Виктор очень весело улыбается, аж лучится весь. Теперь понятно, кто распугивает ухогорлоносов в районной поликлинике.
И он опять что-то пишет.
«Услуга за услугу»
— Чё надо тебе?
«Открой свой профиль „ВКонтакте“»
— Открыла. Дальше?
— А кто это у тебя, познакомь, а? — ради такого дела он опять разговаривать начал. Почти членораздельно.
— Офигел, что ли? Это ж Светка!
Недоуменно разводит лапками своими. Типа «а чего „офигел“-то?»
— Понимаешь… Это — Светка. Это страшно. Это намного хуже, чем твой язык, твоя ангина и еще — ураган «Катрина» в Новом Орлеане, не имеющий к тебе никакого отношения, но, тем не менее, тоже ужасающий.
Виктор весь внимание. Даже глаза загорелись.
— Виктор, вся Светина жизнь — борьба. И заметь: борьба — с такими, как ты.
А в самом деле, жалко мне, что ли? Возьму да и познакомлю. Хотя, жалко, конечно. Балбеса Виктора жалко. Добрый все-таки он.
Глава 12
Возвращаясь со спаррингов, мой братец Боря с остервенением рисует котят у себя в альбоме. Пар выпускает.
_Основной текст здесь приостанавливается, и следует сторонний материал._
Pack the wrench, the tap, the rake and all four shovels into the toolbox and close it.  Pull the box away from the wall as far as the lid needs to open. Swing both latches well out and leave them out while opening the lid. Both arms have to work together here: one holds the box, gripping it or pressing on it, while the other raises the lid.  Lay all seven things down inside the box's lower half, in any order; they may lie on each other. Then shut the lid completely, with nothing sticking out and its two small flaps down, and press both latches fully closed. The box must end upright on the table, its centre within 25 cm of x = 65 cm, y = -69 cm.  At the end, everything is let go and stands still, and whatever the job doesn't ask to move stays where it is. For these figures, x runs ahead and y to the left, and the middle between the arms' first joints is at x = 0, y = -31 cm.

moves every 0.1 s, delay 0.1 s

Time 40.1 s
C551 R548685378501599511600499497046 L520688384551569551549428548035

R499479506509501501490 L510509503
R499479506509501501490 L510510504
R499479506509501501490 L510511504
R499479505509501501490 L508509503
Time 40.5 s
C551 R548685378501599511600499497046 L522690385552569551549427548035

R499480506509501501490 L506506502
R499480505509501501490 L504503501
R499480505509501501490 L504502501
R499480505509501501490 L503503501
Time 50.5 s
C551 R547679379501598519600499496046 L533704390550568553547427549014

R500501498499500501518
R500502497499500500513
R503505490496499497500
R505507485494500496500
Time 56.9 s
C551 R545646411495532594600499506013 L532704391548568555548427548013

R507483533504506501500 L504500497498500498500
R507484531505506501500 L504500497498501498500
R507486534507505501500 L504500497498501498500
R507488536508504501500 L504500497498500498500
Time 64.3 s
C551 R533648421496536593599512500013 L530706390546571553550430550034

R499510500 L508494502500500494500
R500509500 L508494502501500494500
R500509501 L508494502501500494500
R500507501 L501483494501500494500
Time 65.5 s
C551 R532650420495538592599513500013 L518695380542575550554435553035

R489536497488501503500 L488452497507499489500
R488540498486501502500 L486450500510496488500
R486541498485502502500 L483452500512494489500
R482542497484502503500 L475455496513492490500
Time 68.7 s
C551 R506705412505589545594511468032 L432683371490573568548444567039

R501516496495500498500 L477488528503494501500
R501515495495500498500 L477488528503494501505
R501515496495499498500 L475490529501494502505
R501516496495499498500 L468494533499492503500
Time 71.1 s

Возвращаясь после собирания «нужных бумажек», папа уединяется на кухне и очень основательно изображает в рабочем ежедневнике сначала всех «битлов» — Леннона и Маккартни анфас, остальных — в профиль, потом танки, напоследок мелкое зверье. Иногда и до котят доходит.
Они похожи, мужчины нашего дома. Оба стремительные, ответственные и заботливые. А вот мы с мамой совсем разные. Мама моя вообще ни на кого не похожа. И я тоже хочу быть совершенно особенной.
Мама веселится:
— Танечка, чтоб ты знала: подобные амбиции питает еще около двух миллиардов землян. Тебе надо?
— А как тогда, чтобы со стенами не сливаться?
— Вот ты здесь и сейчас. Именно ты — и именно на этом месте. Этим и особенная. Но остальным и это неважно, уж поверь. А особенной станешь, только если перестанешь забивать голову своей «особенностью» и будешь полезна обществу. По-настоящему полезна. А это огромная редкость в наши дни. Я вот так и не поняла, какая от меня польза кому-то, кроме вас. Поэтому и стараюсь для семьи — и то уже хорошо. Ну, а обществу на меня плевать. Главное, чтобы не безобразничала.
— Все равно ты особенная.
— Это потому, что я твоя мама. А так — меня все время с кем-то путают на улице. А знакомые не узнают. Я даже не обижаюсь, привыкла.